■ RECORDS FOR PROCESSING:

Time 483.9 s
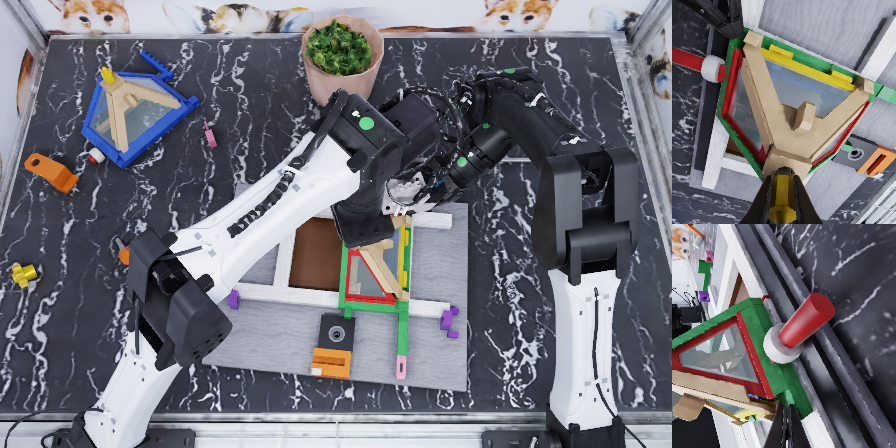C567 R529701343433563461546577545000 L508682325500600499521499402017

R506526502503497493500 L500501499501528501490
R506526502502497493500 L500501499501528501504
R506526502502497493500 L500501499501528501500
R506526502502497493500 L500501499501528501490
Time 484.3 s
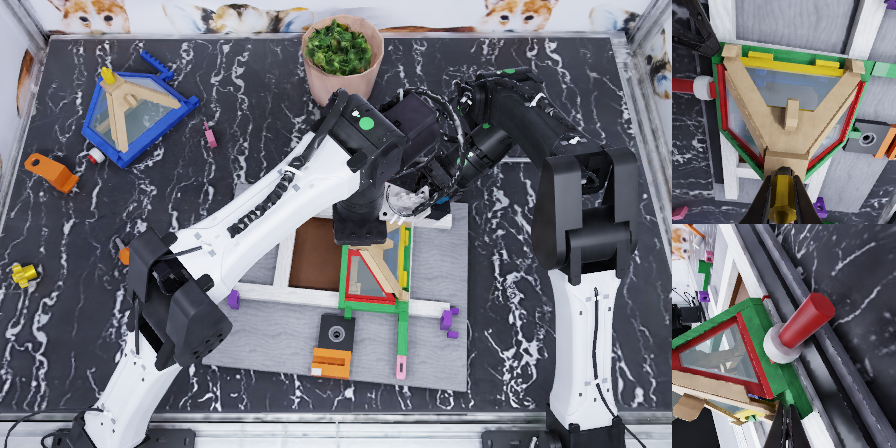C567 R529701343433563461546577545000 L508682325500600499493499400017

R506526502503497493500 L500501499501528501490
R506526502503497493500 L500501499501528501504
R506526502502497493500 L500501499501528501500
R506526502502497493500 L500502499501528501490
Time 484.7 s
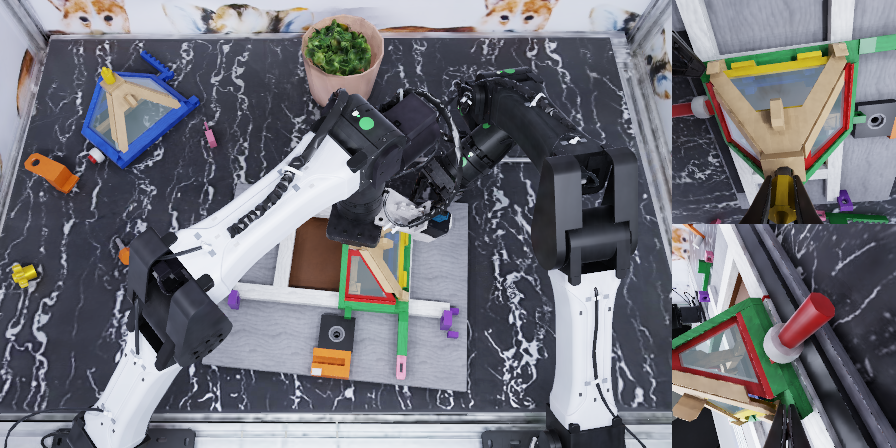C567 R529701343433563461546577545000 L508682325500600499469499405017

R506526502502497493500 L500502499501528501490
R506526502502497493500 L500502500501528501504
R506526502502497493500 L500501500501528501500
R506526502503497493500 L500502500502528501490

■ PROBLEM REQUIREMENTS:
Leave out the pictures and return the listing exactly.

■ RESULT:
Time 483.9 s
C567 R529701343433563461546577545000 L508682325500600499521499402017

R506526502503497493500 L500501499501528501490
R506526502502497493500 L500501499501528501504
R506526502502497493500 L500501499501528501500
R506526502502497493500 L500501499501528501490
Time 484.3 s
C567 R529701343433563461546577545000 L508682325500600499493499400017

R506526502503497493500 L500501499501528501490
R506526502503497493500 L500501499501528501504
R506526502502497493500 L500501499501528501500
R506526502502497493500 L500502499501528501490
Time 484.7 s
C567 R529701343433563461546577545000 L508682325500600499469499405017

R506526502502497493500 L500502499501528501490
R506526502502497493500 L500502500501528501504
R506526502502497493500 L500501500501528501500
R506526502503497493500 L500502500502528501490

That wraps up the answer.